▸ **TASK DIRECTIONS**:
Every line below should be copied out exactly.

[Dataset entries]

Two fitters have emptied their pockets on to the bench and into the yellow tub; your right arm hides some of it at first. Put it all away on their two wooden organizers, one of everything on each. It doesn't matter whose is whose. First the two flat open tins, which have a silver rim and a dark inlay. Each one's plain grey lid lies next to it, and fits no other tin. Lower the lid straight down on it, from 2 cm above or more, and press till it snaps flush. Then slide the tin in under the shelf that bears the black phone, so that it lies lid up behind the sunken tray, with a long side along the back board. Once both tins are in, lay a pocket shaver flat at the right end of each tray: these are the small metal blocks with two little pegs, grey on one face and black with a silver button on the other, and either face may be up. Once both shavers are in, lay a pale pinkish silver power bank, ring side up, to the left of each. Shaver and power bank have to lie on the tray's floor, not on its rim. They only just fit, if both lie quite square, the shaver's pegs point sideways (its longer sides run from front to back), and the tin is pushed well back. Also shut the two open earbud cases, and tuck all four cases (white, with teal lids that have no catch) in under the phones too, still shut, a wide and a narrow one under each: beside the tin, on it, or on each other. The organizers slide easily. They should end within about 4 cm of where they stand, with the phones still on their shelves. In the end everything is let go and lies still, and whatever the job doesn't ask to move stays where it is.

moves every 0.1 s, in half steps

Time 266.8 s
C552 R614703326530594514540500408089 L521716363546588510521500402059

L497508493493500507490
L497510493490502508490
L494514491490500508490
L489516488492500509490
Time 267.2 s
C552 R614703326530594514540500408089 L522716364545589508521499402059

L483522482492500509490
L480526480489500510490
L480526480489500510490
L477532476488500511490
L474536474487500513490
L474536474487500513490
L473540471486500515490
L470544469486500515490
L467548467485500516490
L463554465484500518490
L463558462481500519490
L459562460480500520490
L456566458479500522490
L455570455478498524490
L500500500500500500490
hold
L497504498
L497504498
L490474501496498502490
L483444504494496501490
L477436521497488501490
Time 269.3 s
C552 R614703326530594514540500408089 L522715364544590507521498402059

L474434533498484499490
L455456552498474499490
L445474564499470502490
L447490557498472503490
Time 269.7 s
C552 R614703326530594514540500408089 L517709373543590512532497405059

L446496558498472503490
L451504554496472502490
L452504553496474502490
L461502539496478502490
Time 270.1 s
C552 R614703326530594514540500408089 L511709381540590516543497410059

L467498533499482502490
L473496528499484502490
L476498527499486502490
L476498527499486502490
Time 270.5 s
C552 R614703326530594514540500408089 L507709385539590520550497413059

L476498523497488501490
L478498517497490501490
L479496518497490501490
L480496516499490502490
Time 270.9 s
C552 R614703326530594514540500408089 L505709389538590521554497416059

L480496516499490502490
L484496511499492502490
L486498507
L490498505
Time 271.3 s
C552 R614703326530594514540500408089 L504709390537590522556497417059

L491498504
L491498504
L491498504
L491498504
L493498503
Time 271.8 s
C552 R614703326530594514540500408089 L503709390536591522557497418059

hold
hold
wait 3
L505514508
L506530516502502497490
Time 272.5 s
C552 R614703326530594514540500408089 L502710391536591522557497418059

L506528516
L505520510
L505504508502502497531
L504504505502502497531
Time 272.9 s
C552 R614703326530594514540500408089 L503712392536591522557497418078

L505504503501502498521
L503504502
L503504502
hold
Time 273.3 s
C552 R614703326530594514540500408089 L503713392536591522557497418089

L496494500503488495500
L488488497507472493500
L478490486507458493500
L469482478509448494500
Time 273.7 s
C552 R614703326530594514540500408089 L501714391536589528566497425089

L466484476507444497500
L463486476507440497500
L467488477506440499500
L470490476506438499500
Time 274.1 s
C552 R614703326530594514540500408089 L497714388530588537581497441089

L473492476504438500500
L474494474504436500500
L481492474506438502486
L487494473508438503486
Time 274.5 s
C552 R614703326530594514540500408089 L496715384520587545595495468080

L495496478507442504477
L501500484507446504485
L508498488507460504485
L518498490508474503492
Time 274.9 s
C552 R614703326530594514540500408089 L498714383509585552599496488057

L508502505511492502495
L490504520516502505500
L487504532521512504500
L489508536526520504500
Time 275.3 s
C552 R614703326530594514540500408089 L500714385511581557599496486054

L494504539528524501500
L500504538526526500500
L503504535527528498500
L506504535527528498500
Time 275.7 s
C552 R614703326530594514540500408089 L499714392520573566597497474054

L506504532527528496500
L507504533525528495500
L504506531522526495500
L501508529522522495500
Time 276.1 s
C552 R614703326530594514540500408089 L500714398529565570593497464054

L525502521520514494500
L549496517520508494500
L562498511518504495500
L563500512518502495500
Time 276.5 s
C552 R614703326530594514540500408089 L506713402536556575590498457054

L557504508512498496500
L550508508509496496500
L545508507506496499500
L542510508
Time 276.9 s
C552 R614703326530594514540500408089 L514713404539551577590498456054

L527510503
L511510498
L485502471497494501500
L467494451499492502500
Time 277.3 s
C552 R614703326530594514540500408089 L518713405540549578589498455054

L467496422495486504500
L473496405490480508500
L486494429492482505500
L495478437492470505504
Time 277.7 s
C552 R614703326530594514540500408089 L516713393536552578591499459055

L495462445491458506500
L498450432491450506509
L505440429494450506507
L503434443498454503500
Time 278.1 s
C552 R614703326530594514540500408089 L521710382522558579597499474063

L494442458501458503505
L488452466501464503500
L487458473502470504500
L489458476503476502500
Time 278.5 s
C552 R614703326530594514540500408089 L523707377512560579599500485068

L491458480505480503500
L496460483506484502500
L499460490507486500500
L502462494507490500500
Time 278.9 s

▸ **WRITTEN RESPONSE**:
Two fitters have emptied their pockets on to the bench and into the yellow tub; your right arm hides some of it at first. Put it all away on their two wooden organizers, one of everything on each. It doesn't matter whose is whose. First the two flat open tins, which have a silver rim and a dark inlay. Each one's plain grey lid lies next to it, and fits no other tin. Lower the lid straight down on it, from 2 cm above or more, and press till it snaps flush. Then slide the tin in under the shelf that bears the black phone, so that it lies lid up behind the sunken tray, with a long side along the back board. Once both tins are in, lay a pocket shaver flat at the right end of each tray: these are the small metal blocks with two little pegs, grey on one face and black with a silver button on the other, and either face may be up. Once both shavers are in, lay a pale pinkish silver power bank, ring side up, to the left of each. Shaver and power bank have to lie on the tray's floor, not on its rim. They only just fit, if both lie quite square, the shaver's pegs point sideways (its longer sides run from front to back), and the tin is pushed well back. Also shut the two open earbud cases, and tuck all four cases (white, with teal lids that have no catch) in under the phones too, still shut, a wide and a narrow one under each: beside the tin, on it, or on each other. The organizers slide easily. They should end within about 4 cm of where they stand, with the phones still on their shelves. In the end everything is let go and lies still, and whatever the job doesn't ask to move stays where it is.

moves every 0.1 s, in half steps

Time 266.8 s
C552 R614703326530594514540500408089 L521716363546588510521500402059

L497508493493500507490
L497510493490502508490
L494514491490500508490
L489516488492500509490
Time 267.2 s
C552 R614703326530594514540500408089 L522716364545589508521499402059

L483522482492500509490
L480526480489500510490
L480526480489500510490
L477532476488500511490
L474536474487500513490
L474536474487500513490
L473540471486500515490
L470544469486500515490
L467548467485500516490
L463554465484500518490
L463558462481500519490
L459562460480500520490
L456566458479500522490
L455570455478498524490
L500500500500500500490
hold
L497504498
L497504498
L490474501496498502490
L483444504494496501490
L477436521497488501490
Time 269.3 s
C552 R614703326530594514540500408089 L522715364544590507521498402059

L474434533498484499490
L455456552498474499490
L445474564499470502490
L447490557498472503490
Time 269.7 s
C552 R614703326530594514540500408089 L517709373543590512532497405059

L446496558498472503490
L451504554496472502490
L452504553496474502490
L461502539496478502490
Time 270.1 s
C552 R614703326530594514540500408089 L511709381540590516543497410059

L467498533499482502490
L473496528499484502490
L476498527499486502490
L476498527499486502490
Time 270.5 s
C552 R614703326530594514540500408089 L507709385539590520550497413059

L476498523497488501490
L478498517497490501490
L479496518497490501490
L480496516499490502490
Time 270.9 s
C552 R614703326530594514540500408089 L505709389538590521554497416059

L480496516499490502490
L484496511499492502490
L486498507
L490498505
Time 271.3 s
C552 R614703326530594514540500408089 L504709390537590522556497417059

L491498504
L491498504
L491498504
L491498504
L493498503
Time 271.8 s
C552 R614703326530594514540500408089 L503709390536591522557497418059

hold
hold
wait 3
L505514508
L506530516502502497490
Time 272.5 s
C552 R614703326530594514540500408089 L502710391536591522557497418059

L506528516
L505520510
L505504508502502497531
L504504505502502497531
Time 272.9 s
C552 R614703326530594514540500408089 L503712392536591522557497418078

L505504503501502498521
L503504502
L503504502
hold
Time 273.3 s
C552 R614703326530594514540500408089 L503713392536591522557497418089

L496494500503488495500
L488488497507472493500
L478490486507458493500
L469482478509448494500
Time 273.7 s
C552 R614703326530594514540500408089 L501714391536589528566497425089

L466484476507444497500
L463486476507440497500
L467488477506440499500
L470490476506438499500
Time 274.1 s
C552 R614703326530594514540500408089 L497714388530588537581497441089

L473492476504438500500
L474494474504436500500
L481492474506438502486
L487494473508438503486
Time 274.5 s
C552 R614703326530594514540500408089 L496715384520587545595495468080

L495496478507442504477
L501500484507446504485
L508498488507460504485
L518498490508474503492
Time 274.9 s
C552 R614703326530594514540500408089 L498714383509585552599496488057

L508502505511492502495
L490504520516502505500
L487504532521512504500
L489508536526520504500
Time 275.3 s
C552 R614703326530594514540500408089 L500714385511581557599496486054

L494504539528524501500
L500504538526526500500
L503504535527528498500
L506504535527528498500
Time 275.7 s
C552 R614703326530594514540500408089 L499714392520573566597497474054

L506504532527528496500
L507504533525528495500
L504506531522526495500
L501508529522522495500
Time 276.1 s
C552 R614703326530594514540500408089 L500714398529565570593497464054

L525502521520514494500
L549496517520508494500
L562498511518504495500
L563500512518502495500
Time 276.5 s
C552 R614703326530594514540500408089 L506713402536556575590498457054

L557504508512498496500
L550508508509496496500
L545508507506496499500
L542510508
Time 276.9 s
C552 R614703326530594514540500408089 L514713404539551577590498456054

L527510503
L511510498
L485502471497494501500
L467494451499492502500
Time 277.3 s
C552 R614703326530594514540500408089 L518713405540549578589498455054

L467496422495486504500
L473496405490480508500
L486494429492482505500
L495478437492470505504
Time 277.7 s
C552 R614703326530594514540500408089 L516713393536552578591499459055

L495462445491458506500
L498450432491450506509
L505440429494450506507
L503434443498454503500
Time 278.1 s
C552 R614703326530594514540500408089 L521710382522558579597499474063

L494442458501458503505
L488452466501464503500
L487458473502470504500
L489458476503476502500
Time 278.5 s
C552 R614703326530594514540500408089 L523707377512560579599500485068

L491458480505480503500
L496460483506484502500
L499460490507486500500
L502462494507490500500
Time 278.9 s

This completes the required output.